Given that there is no evidence that women are inherently less capable at using or implementing ML than men, it is likely that there is currently substantial talent misallocation in this field, and countries and companies that fail to understand and correct this misallocation will find themselves at a competitive disadvantage as ML technology is used in an increasing number of fields.
So how should US companies that genuinely want to remain competitive, US universities that want to recruit the most talented students, and US policy-makers who want their country to maintain its economic progress, react to a US administration that talks about merit but appears to be recreating the economic inefficiencies of the 1960s?
First, they should carefully examine the empirical evidence around each element of DEI programs. It’s likely that not everything labeled as ‘DEI’ improves talent allocation - and some elements may exist to give the illusion of action while preserving ‘old boy’ networks. There is little, if any, evidence, for example, that so-called ‘diversity training’ actually contributes to creating a more diverse workplace.

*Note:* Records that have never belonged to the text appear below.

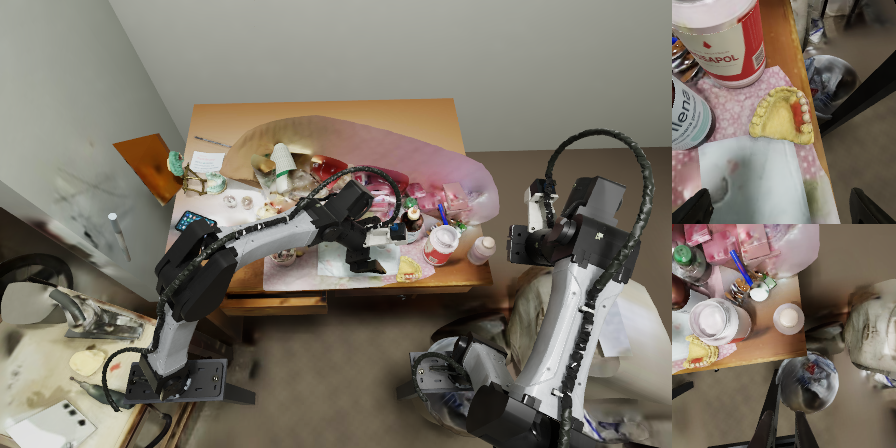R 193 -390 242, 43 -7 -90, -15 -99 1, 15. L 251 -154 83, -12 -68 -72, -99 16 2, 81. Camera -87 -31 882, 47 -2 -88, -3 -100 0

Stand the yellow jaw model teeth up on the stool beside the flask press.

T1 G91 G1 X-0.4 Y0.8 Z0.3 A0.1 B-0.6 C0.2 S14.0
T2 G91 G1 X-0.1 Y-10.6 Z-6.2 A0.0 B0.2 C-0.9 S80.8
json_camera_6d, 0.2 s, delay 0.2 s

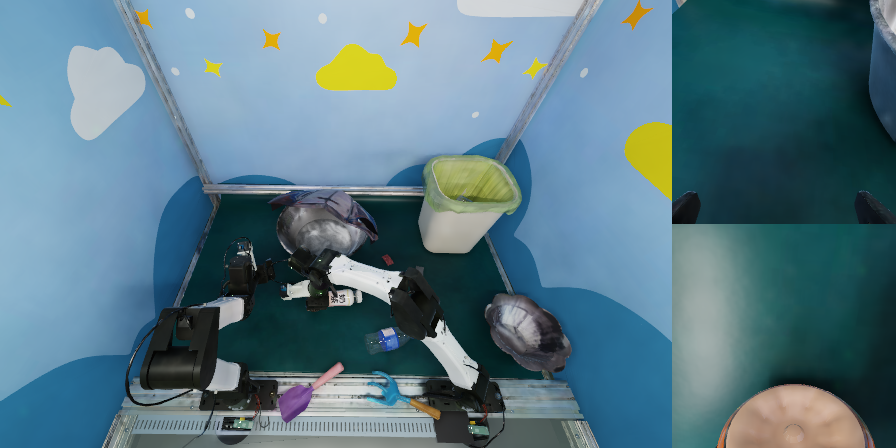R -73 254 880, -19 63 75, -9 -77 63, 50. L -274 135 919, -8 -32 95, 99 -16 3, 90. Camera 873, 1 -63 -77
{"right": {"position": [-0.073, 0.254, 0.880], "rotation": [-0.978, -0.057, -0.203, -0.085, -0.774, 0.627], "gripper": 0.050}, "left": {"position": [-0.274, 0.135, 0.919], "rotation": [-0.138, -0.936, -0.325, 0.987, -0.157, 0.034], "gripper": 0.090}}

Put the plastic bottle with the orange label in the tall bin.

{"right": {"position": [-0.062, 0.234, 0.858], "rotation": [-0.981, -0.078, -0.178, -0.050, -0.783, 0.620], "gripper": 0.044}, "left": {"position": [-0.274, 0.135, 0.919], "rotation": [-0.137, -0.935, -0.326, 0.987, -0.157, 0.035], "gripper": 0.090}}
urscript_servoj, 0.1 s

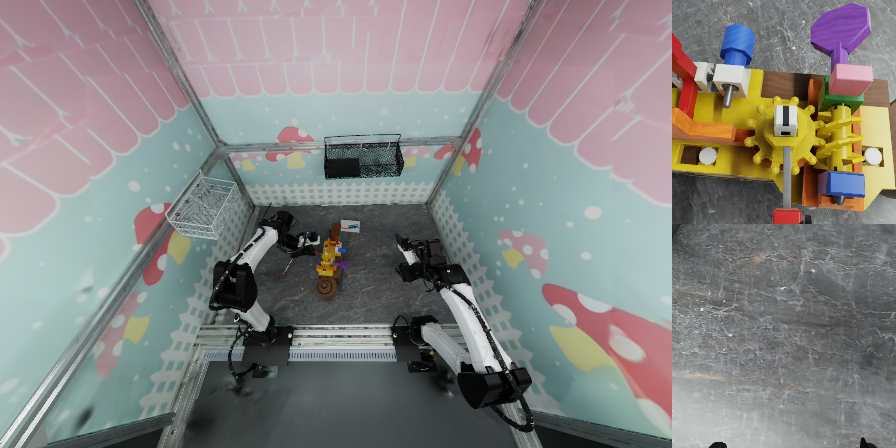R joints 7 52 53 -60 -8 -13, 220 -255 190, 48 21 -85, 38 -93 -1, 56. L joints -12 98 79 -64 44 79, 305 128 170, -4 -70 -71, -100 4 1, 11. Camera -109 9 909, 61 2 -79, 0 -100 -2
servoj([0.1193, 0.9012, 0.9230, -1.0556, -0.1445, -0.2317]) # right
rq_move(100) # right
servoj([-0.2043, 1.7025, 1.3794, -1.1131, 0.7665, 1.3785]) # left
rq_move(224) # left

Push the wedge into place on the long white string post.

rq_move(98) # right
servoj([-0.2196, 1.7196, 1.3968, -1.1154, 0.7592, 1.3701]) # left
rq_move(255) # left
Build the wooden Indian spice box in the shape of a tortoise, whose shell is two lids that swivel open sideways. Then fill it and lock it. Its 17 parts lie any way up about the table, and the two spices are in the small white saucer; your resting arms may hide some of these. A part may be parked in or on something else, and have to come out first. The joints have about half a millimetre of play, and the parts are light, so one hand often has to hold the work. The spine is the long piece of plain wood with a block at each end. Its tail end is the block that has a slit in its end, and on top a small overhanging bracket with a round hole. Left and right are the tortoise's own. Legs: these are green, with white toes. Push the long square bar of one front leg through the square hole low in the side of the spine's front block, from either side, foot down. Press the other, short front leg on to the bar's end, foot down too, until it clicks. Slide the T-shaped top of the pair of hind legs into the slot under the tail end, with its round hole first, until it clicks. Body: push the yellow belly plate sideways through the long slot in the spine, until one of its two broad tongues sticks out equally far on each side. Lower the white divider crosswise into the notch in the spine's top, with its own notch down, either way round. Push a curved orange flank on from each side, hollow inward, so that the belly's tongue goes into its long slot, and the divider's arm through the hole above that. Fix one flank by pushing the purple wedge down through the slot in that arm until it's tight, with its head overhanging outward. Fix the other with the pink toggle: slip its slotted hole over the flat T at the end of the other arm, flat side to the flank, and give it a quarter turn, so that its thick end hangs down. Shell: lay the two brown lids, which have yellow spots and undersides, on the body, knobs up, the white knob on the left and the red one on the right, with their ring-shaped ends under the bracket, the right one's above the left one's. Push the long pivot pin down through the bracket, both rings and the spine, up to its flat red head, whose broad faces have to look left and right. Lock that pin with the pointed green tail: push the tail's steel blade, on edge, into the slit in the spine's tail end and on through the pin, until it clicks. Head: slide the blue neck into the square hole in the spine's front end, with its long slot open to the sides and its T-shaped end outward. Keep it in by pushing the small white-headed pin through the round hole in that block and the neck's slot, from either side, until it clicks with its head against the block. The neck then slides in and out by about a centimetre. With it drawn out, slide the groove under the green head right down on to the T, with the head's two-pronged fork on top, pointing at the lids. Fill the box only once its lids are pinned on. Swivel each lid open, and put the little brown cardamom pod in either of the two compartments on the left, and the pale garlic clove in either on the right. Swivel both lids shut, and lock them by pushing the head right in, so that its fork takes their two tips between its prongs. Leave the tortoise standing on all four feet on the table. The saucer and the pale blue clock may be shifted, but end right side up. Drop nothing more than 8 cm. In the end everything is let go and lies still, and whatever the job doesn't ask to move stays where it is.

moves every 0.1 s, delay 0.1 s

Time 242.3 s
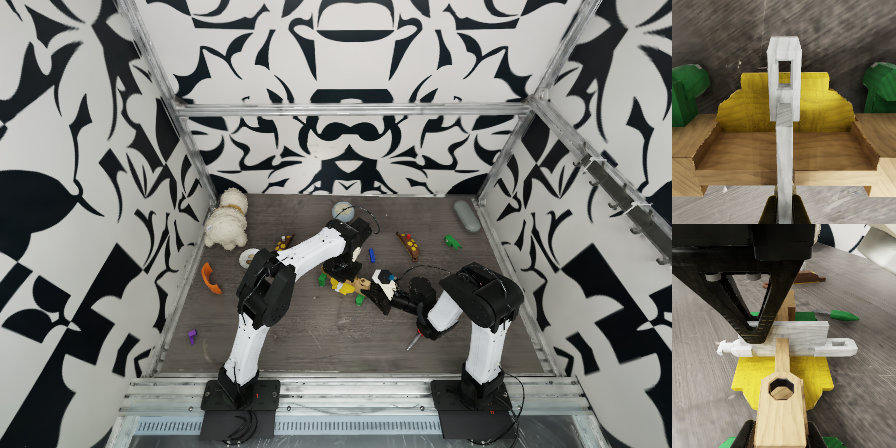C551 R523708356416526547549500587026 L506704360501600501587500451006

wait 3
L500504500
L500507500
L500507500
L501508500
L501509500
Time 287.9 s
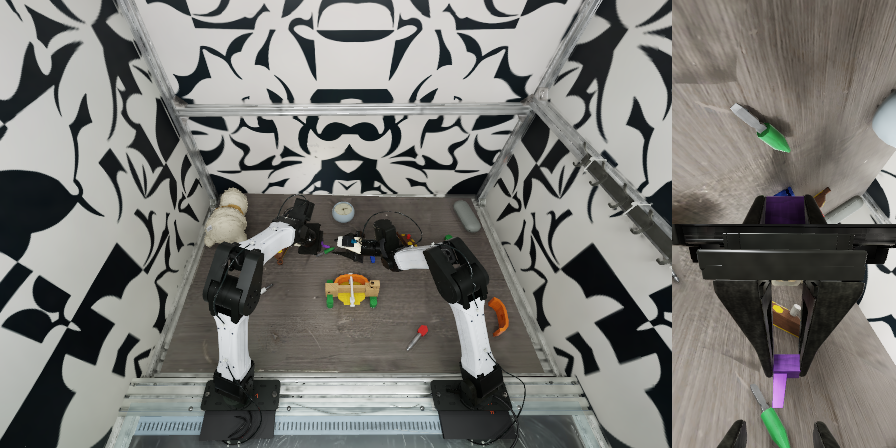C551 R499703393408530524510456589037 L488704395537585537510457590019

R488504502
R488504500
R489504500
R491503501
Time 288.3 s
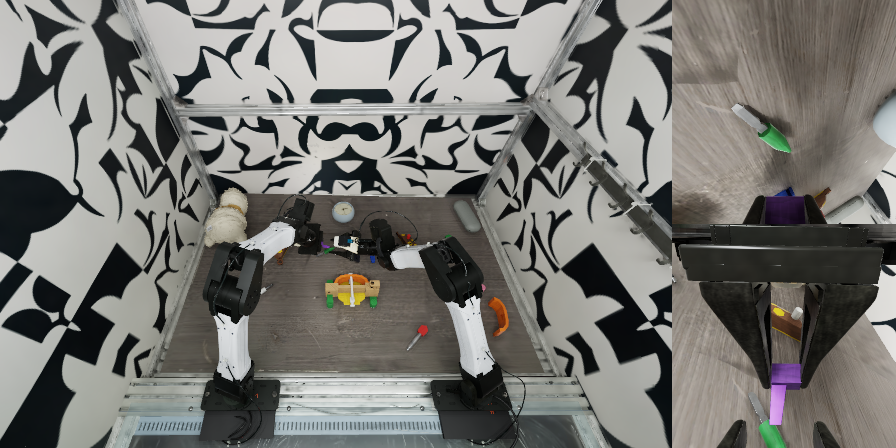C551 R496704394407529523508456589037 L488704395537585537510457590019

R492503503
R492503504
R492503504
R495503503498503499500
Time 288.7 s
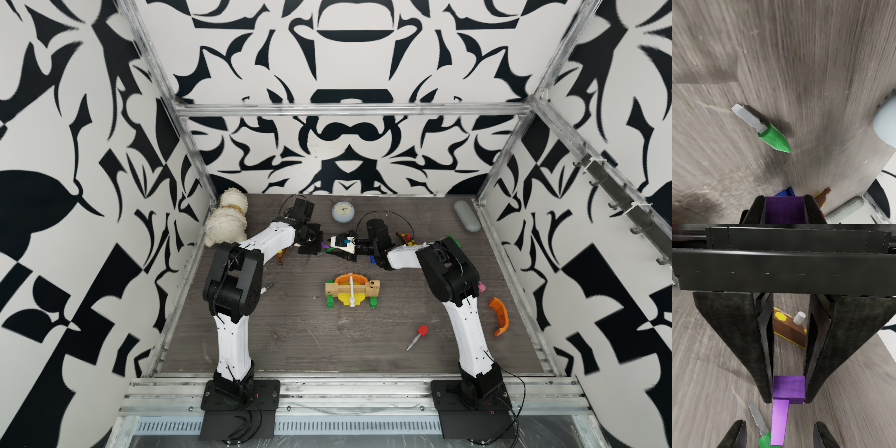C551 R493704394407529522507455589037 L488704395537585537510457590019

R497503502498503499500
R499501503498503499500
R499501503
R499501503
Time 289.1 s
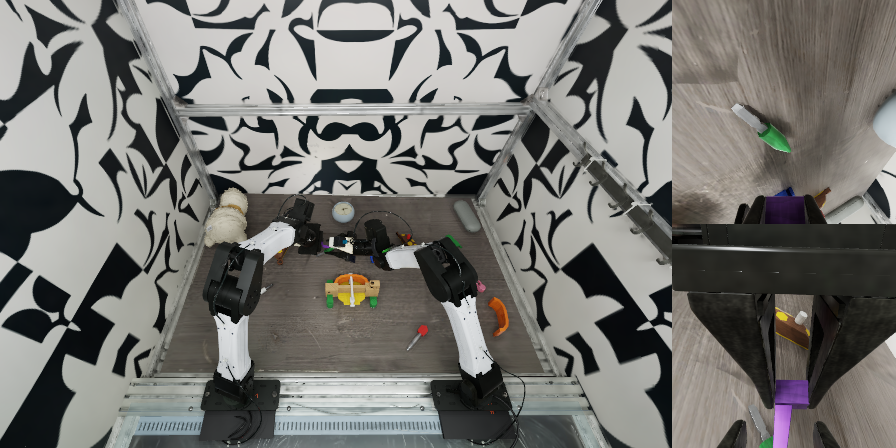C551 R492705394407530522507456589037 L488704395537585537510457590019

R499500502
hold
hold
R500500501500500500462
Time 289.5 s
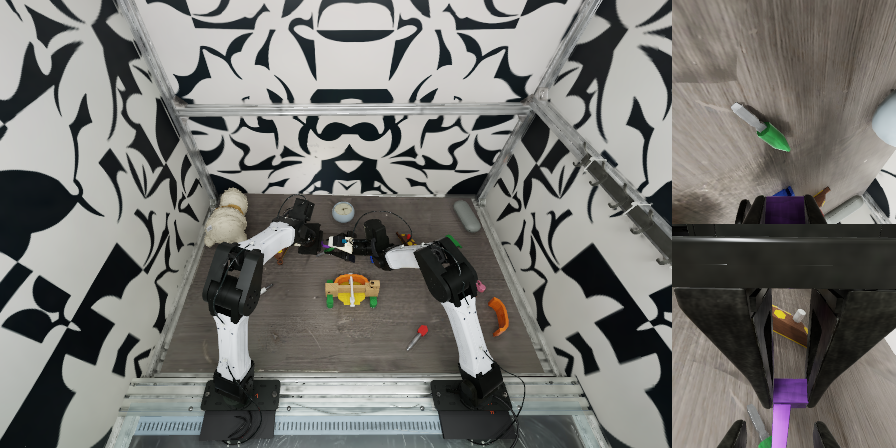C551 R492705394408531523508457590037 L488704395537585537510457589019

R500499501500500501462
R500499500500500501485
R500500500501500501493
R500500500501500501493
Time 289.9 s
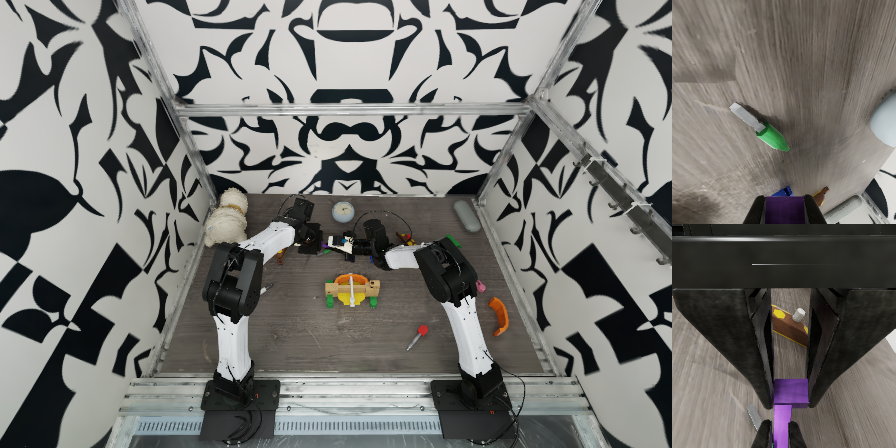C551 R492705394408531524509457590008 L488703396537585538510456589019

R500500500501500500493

Second, they should take the administration at its word and implement evidence-based recruitment practices that not only give the appearance of recruiting on merit, but genuinely, provably, recruit on merit - which entails controlling for, and compensating for, the complex and interacting effects of structural frictions such as economic inequality, bias, and gender norms.
Third, they should remember that polls indicate that a majority of Americans still support DEI policies. And that the abrupt firing of well-qualified minority and female senior officers in the military and scientists on the NIH review board suggests the attack on DEI may allow those seen as better aligned with the current administration a larger part of what will end up as a smaller economic pie. This might benefit those individuals - and mimicking the ideological bent of the administration might bring short-term gains for individual companies - but worsening talent allocation long-term certainly won’t benefit shareholders, consumers, or the country at large.
As I suggested in my previous ‘Science’ article, there is certainly room for improvement both in the way that we structure this compensation for structural frictions in the labor market, and in the way that we present the rationale for doing so. For example, by first ranking the achievements of a candidate for a demanding job, or a coveted higher education placement, against a pool of economic and social peers, before using this pool-based ranking to determine their place in an overall ranking for the position, we can effectively distinguish merit (innate talent, and the ability to work hard) from structural advantages that a candidate may have benefited from, in a way that treats every candidate, explicitly, equally and fairly.